O ministro de Minas e Energia, Edison Lobão, classificou hoje como dificuldades momentâneas os fatores que levaram a Petrobras a contrair o empréstimo de R$ 2 bilhões junto à Caixa Econômica Federal. Ela não está mal.

Está como sempre esteve. Teve apenas dificuldades momentâneas em razão de impostos e compromissos que teve de pagar, mas é uma situação que se restabelece no passo seguinte", disse o ministro, ao deixar seminário sobre infra-estrutura, organizado pelo Senado.

Segundo Lobão, a Petrobras teve um problema momentâneo no caixa porque teve de pagar impostos que não foram gerados por lucro e sim pela valorização do dólar. "Houve uma contabilização de impostos e a Petrobras teve de pagar com o dinheiro com o qual não contava e foi isso que gerou a necessidade (do empréstimo)", disse. Questionado se a Petrobras teve problemas de conseguir recursos com bancos privados e por isso recorreu à Caixa, ele respondeu: "e por que não a Caixa?"

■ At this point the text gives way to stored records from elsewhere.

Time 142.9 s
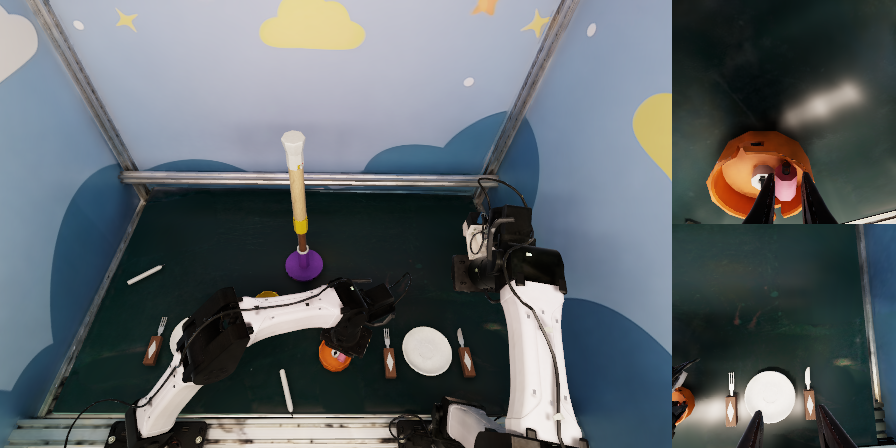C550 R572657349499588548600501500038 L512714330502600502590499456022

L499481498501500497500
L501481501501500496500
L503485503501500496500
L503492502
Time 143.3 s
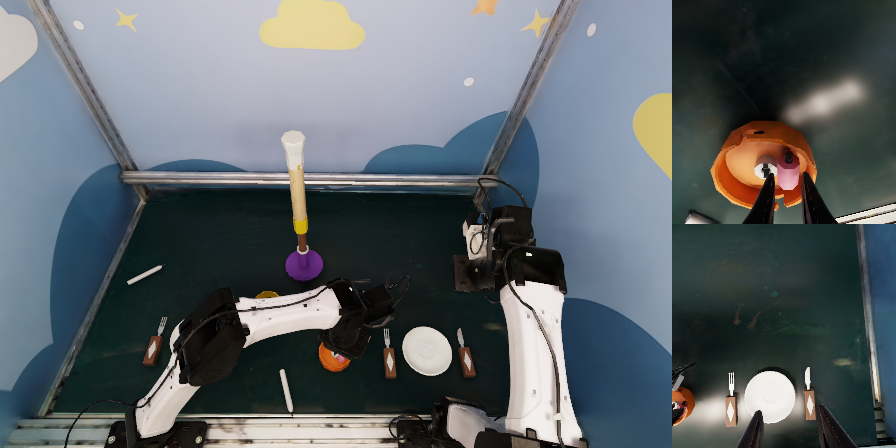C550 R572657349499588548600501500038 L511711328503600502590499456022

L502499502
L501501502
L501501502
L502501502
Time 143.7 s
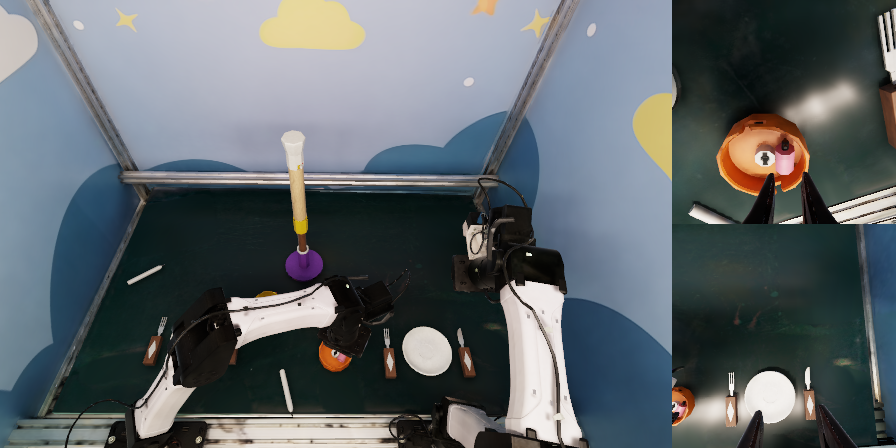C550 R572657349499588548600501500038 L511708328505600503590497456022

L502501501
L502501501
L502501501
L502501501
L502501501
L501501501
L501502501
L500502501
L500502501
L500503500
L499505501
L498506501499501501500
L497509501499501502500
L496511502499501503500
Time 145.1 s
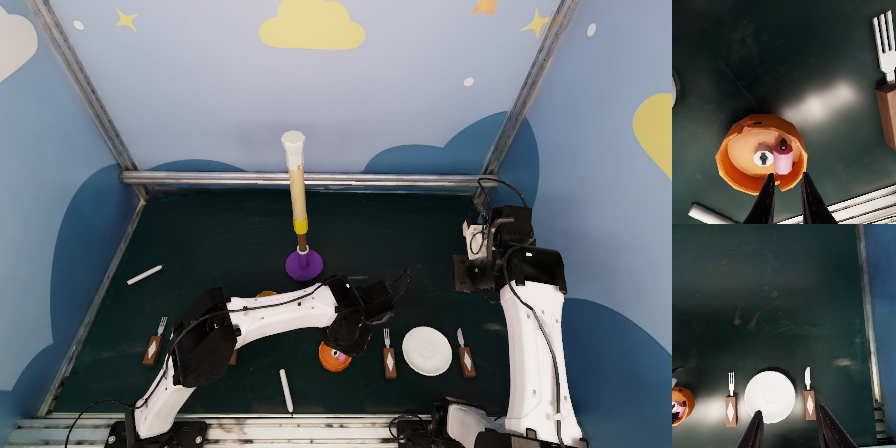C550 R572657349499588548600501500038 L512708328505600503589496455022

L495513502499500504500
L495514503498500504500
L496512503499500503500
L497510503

Na tentativa de mostrar que a estatal tem dinheiro à sua disposição, Lobão informou que hoje mesmo, antes de vir para o Senado, recebeu uma comitiva dos Emirados Árabes, que ofereceu empréstimo para a Petrobras investir na camada do pré-sal, localizada abaixo do leito marinho, e em outras atividades. Os recursos viriam de um fundo soberano de US$ 1 trilhão. Lobão disse que o volume do empréstimo seria estabelecido pelas necessidades da Petrobras. "Se for conveniente à Petrobras e ao Brasil, receberemos os recursos", disse.

Pré-sal

Lobão disse também que a comissão interministerial que analisa possíveis mudanças na legislação do petróleo para a futura exploração da camada do pré-sal concluirá seus trabalhos na próxima semana. "Fecharemos nossas conclusões na próxima semana para entregar o relatório ao presidente Lula na semana seguinte", disse.

Lobão voltou a dizer que a comissão apresentará ao presidente Lula um conjunto de sugestões para que ele escolha qual o modelo pretende implementar.